Actual results, performance or achievements may differ materially, and potentially adversely, from any projections and forward-looking statements and the assumptions on which those forward-looking statements are based. There can be no assurance that the data contained herein is reflective of future performance to any degree. You are cautioned not to place undue reliance on forward-looking statements as a predictor of future performance as projected financial information and other information are based on estimates and assumptions that are inherently subject to various significant risks, uncertainties and other factors, many of which are beyond our control.

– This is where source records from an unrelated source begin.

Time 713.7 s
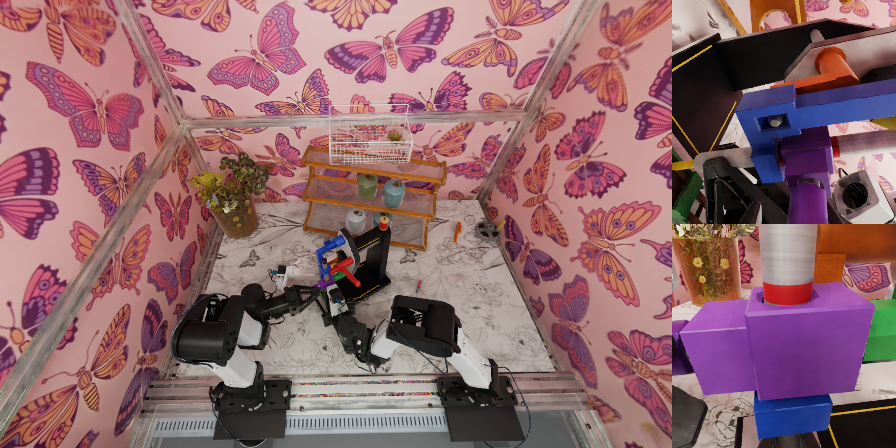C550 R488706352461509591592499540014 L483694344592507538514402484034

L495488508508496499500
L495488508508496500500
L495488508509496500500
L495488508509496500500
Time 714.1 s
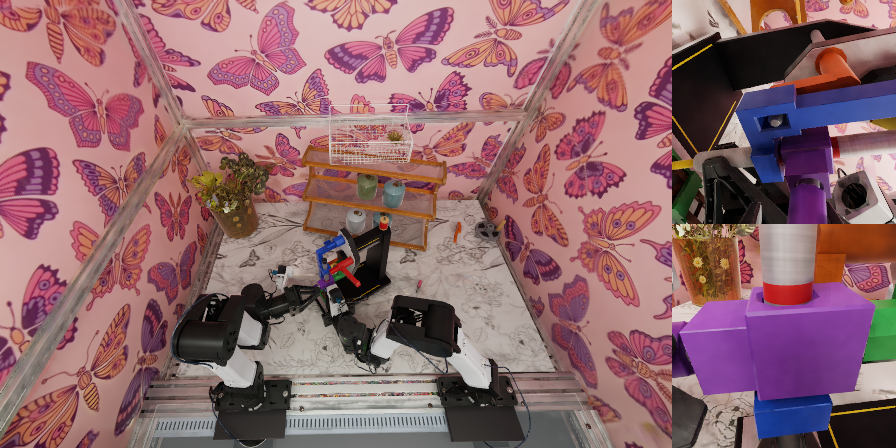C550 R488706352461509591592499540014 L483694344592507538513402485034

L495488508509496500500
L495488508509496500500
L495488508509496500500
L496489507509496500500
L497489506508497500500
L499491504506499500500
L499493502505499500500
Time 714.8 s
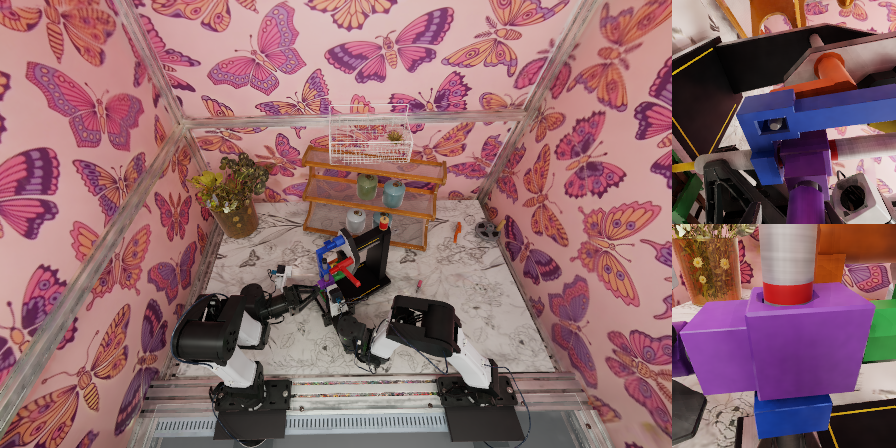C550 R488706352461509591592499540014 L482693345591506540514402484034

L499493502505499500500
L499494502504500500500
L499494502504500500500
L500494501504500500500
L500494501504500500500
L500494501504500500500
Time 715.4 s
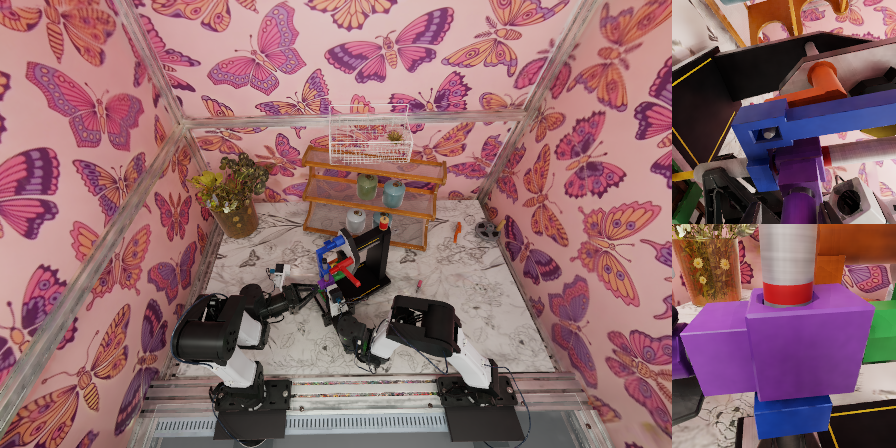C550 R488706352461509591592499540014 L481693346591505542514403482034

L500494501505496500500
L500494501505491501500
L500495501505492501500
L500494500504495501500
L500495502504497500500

All information set forth herein speaks only as of the date hereof in the case of information about VIH and Bakkt or the date of such information in the case of information from persons other than VIH or Bakkt, and we disclaim any intention or obligation to update any forward looking statements as a result of developments occurring after the date of this communication. Forecasts and estimates regarding Bakkt’s industry and end markets are based on sources we believe to be reliable, however there can be no assurance these forecasts and estimates will prove accurate in whole or in part. Annualized, pro forma, projected and estimated numbers are used for illustrative purpose only, are not forecasts and may not reflect actual results.